Generally solid advice (although its more like "how to pick a micro-controller for your design you're trying to keep as cheap as possible.") and one of the areas where I quibble is the use of "generator" tools to generate I/O code. The STCube application is easy to use for beginners but easily uses twice as much flash as actual user written code. That isn't a problem if your app is small and the flash is large but puts you at a disadvantage if you are competing with people who know how to write that code.
My philosophy has been to develop an understanding of the peripheral fairly deeply, write a 'driver' for it and a bunch of documentation that will remind me of the quirks when I come back to it, and then put that in a library. The benefit is 'easy code' (just use the library) that is more efficient and smaller than generated code, and a quick spin up document if I need to dive in and do more complex work with the peripheral.
That is a great point about the downsides of generated code that I didn't mention (but should have).
I don't think it uses twice as much flash per se, but it definitely does use 'more' than hand-rolling your own code.
But ST-Cube has also gotten MUCH better over the last few years and no longer generates a lot of unnecessary, yet compiled, code. The version I first used in 2012ish was pretty weak.
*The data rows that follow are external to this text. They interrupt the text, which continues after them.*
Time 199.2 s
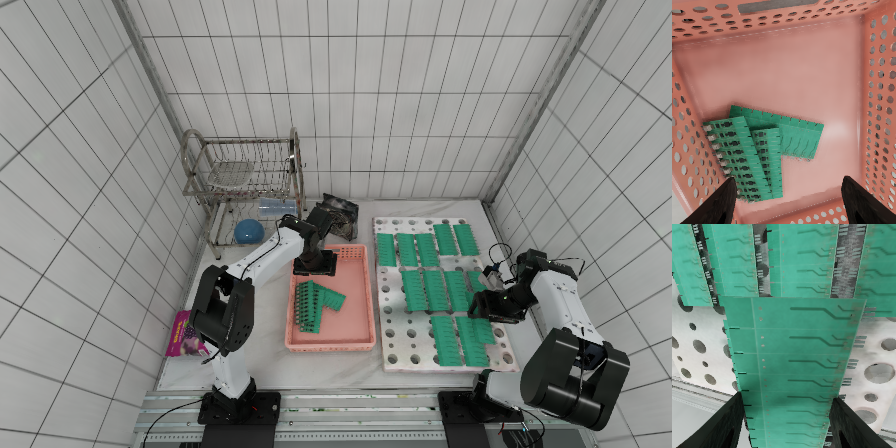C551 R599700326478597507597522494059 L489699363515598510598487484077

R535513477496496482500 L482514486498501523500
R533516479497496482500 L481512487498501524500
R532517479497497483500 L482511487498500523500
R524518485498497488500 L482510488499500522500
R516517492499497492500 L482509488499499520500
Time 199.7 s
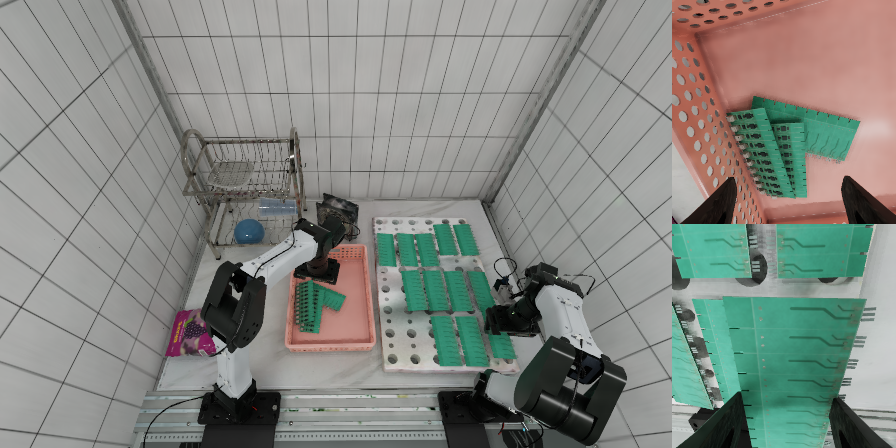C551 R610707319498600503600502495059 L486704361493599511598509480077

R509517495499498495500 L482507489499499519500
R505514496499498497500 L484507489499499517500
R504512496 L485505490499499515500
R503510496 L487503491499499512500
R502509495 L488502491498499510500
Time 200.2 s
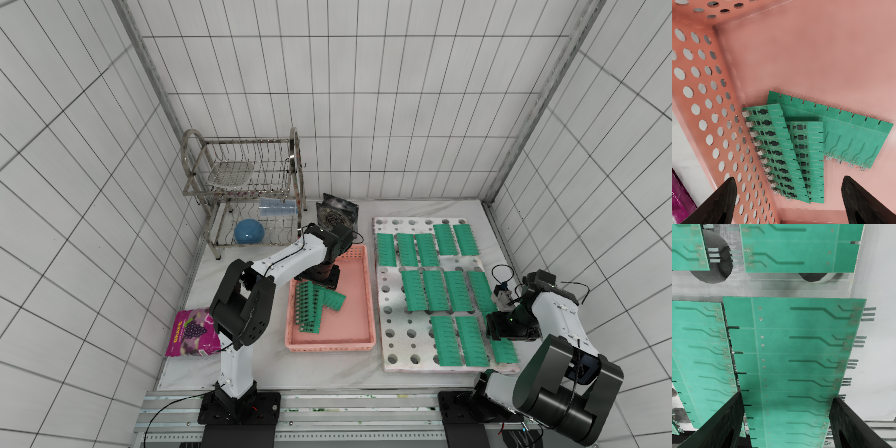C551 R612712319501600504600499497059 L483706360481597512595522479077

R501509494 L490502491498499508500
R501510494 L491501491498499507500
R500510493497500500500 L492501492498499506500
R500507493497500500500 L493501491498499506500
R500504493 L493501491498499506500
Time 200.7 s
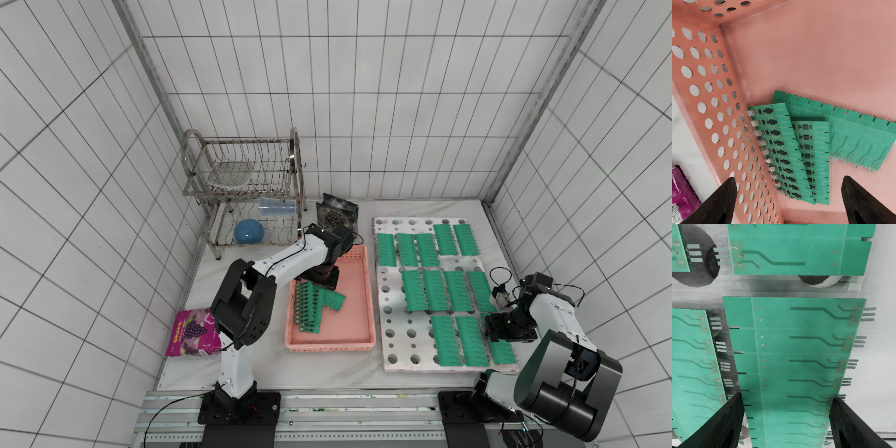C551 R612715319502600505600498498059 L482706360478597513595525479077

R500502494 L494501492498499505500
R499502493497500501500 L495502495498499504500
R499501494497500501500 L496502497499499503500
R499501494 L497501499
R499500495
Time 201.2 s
I try to approach this from the direction of what gets me up and running fastest (and what has the lowest barrier to entry for my team - including communication), and then I re-factor out the guts afterwards if needed.
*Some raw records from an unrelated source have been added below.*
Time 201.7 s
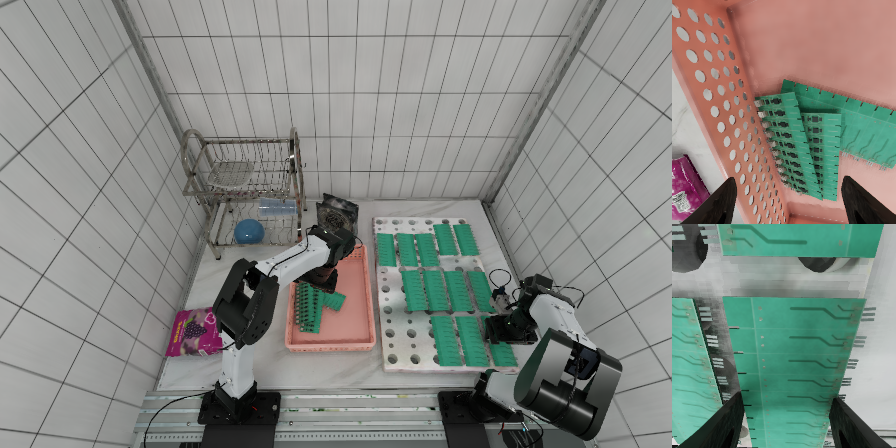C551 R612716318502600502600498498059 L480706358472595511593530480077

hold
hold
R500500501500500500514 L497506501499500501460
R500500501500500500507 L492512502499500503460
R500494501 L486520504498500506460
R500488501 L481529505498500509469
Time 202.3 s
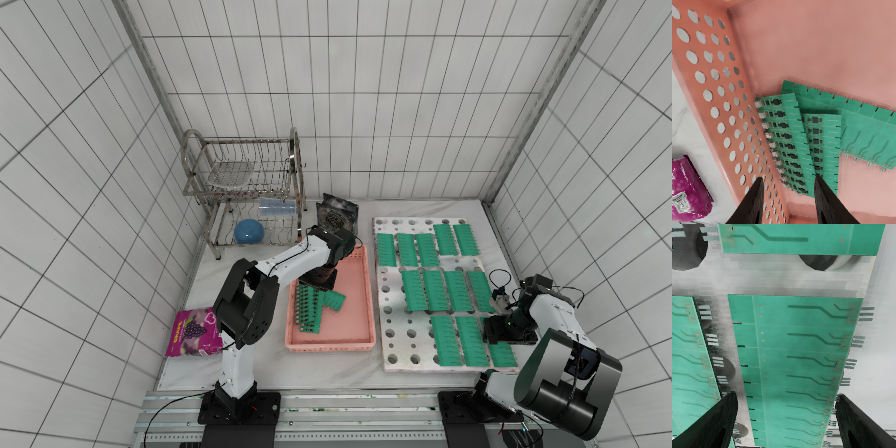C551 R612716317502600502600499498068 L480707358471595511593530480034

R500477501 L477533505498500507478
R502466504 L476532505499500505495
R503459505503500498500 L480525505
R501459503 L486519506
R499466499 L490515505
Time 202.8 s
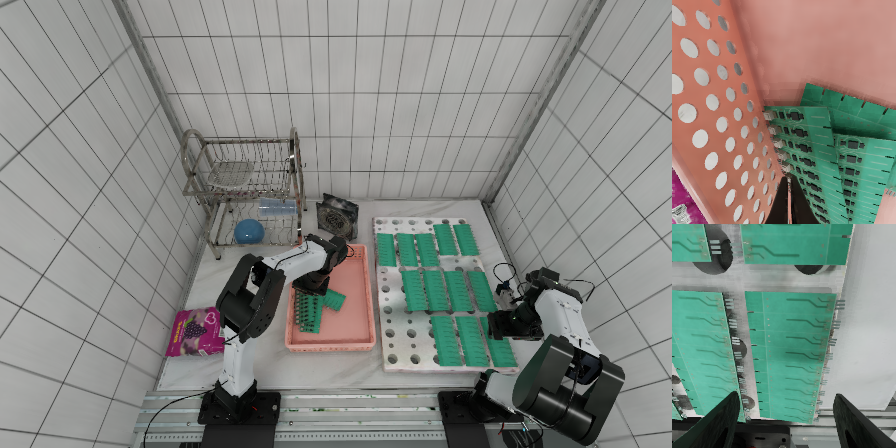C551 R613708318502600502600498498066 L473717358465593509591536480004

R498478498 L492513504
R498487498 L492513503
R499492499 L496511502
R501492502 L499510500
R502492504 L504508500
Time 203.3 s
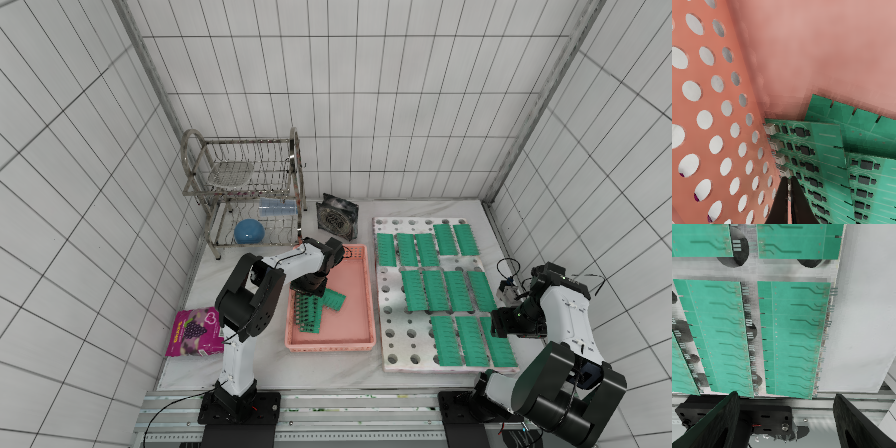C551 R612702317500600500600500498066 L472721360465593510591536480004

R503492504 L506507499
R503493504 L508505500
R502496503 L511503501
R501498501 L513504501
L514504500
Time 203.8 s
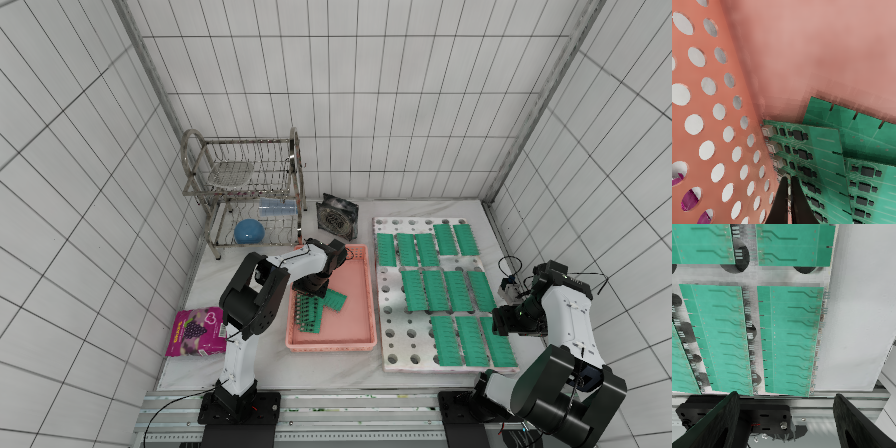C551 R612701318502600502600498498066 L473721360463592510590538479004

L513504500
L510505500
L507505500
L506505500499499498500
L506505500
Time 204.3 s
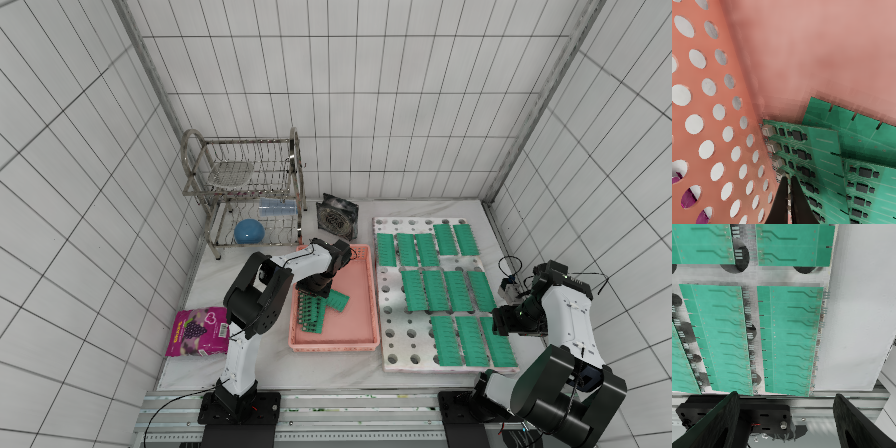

Practically speaking, my workflow is that I have a set of heavily unit tested and mocked out middleware and device drivers, that are portable to any ARM... So, all I need are the low-level drivers which interact with the peripherals.
I can generate them with ST-Cube, hook them into my middleware/drivers through interfaces (C++) or linking (C).
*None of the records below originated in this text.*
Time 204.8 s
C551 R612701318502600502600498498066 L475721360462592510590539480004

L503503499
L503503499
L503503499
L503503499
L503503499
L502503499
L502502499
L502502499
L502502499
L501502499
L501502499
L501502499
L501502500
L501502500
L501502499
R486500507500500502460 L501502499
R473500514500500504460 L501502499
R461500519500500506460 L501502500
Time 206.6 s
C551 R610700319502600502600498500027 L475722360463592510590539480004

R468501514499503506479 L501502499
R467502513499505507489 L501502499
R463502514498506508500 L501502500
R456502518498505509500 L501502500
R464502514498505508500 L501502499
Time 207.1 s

From here, I run my automated integration tests to make sure everything works on my hardware - and once that's done, I evaluate my flash usage.
If needed, I gut the generated code in favour of something hand-rolled, while being able to make sure everything is still 'correct'.
Also, contextually, I almost never use anything less than 32kB flash - so I don't often need to hyper-optimize.
My philosophy has been to develop an understanding of the peripheral fairly deeply, write a 'driver' for it and a bunch of documentation that will remind me of the quirks when I come back to it, and then put that in a library. The benefit is 'easy code' (just use the library) that is more efficient and smaller than generated code, and a quick spin up document if I need to dive in and do more complex work with the peripheral.